Plenty of political shenanigans took place since the accession of the state to India on October 1948. But what is generally not known is how a small coterie of people, whom the author of K File: The Conspiracy of Silence, Mr Bashir Assad describes as the Mullah caste—the Geelanis, Muftis, Shah, Handanis, Naqshbandis, Andrabis, Bukharisetc, achieved a stranglehold over the state, dominating the state’s political landscape as well as its bureaucracy. This was the clan which moved into Kashmir from Arabia, and slowly established dominance over the original inhabitants of Kashmir. Today, this small group, representing just about 3 per cent of the Valleys Muslim population, has a stranglehold on the state’s politics and its bureaucratic structure. Surprisingly, this aspect of the politics of Kashmir has been so well hidden from the public gaze.
Article 370 was never a demand of the people of Jammu and Kashmir. It was not even the demand of Sheikh Abdullah! Why India’s first Prime Minister, Pt. Jawaharlal Nehru insisted on including it in the Constitution remains a mystery. DrBhimraoAmbedkar was vehemently imposed to the same and he made this known in no uncertain terms, while the Constitution was being drafted. That is why it was kept as a temporary provision. Would the history of the State have taken a different trajectory if such a provision had not been placed on the statute book? The answers can only be hypothetical. However, one thing cannot be denied. The seeds of separatism were sown with the inclusion of Article 370 in the Constitution. And later, with the promulgation of Article 35A through a Presidential Ordinance, free rein was given to the politicians of the Valley to keep the embers of a separatist philosophy alive.

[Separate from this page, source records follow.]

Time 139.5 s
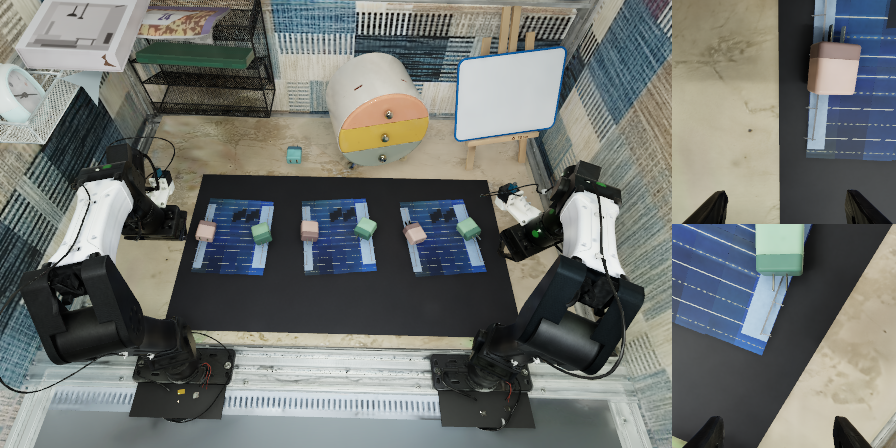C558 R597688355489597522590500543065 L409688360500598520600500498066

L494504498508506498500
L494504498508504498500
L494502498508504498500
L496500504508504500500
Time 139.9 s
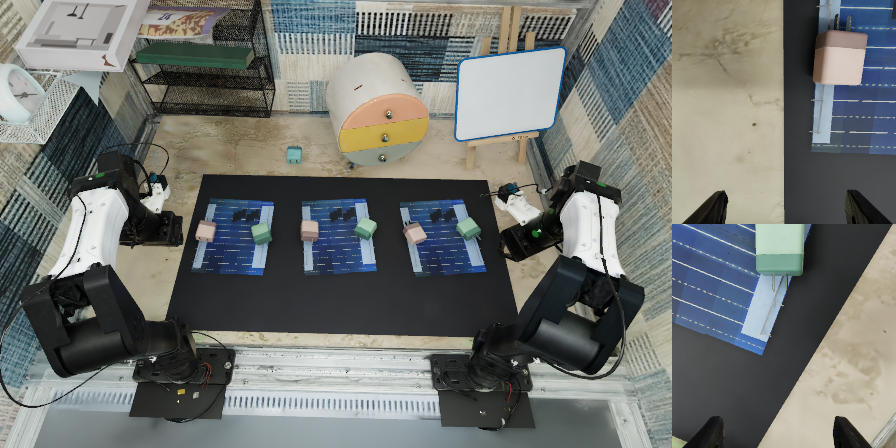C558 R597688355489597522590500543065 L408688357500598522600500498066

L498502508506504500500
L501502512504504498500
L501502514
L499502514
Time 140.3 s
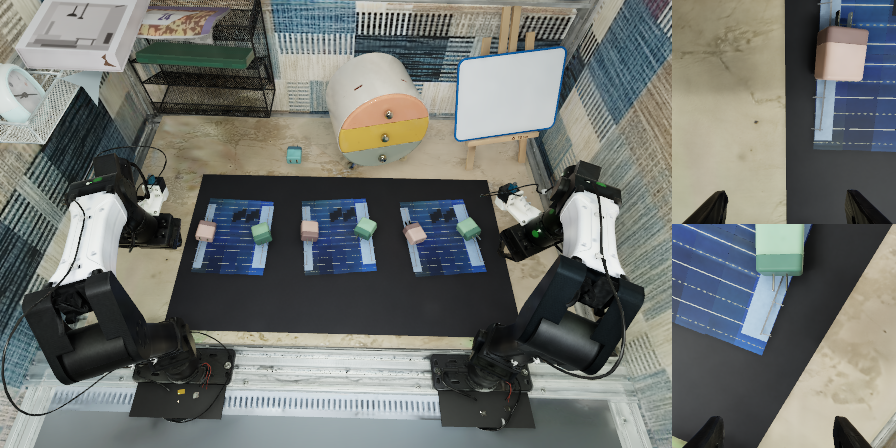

These aspects are not covered in the book, which is rightly focussed on a singular theme; the radicalisation of a society that had absolutely no reason to take to that path. How is it that a society, which for millennia symbolised a culture of inclusiveness, now celebrates death through jihad as a means of gaining salvation? Why is death celebrated? Why is the word of the hate mongers and terror perpetrators taken as the truth? Why have the scholarly institutions of traditional Islamic jurisprudence been demolished in Kashmir? How and why have we allowed the youth of Jammu and Kashmir to be swayed by the force of a radical ideology which seeks the killing of those not conforming to the Muslim faith as a righteous act; which believes that it is a moral imperative to take up arms against the state; and which is ideologically primed to the extent of believing that laying down one’s life for the cause of jihad is an act that will win rewards in heaven? Once we find answers to these questions, we will be a step closer to understanding the causative factors of violence in the state of J&K. Only then, can we begin to look at policy options to address the alienation that has taken place.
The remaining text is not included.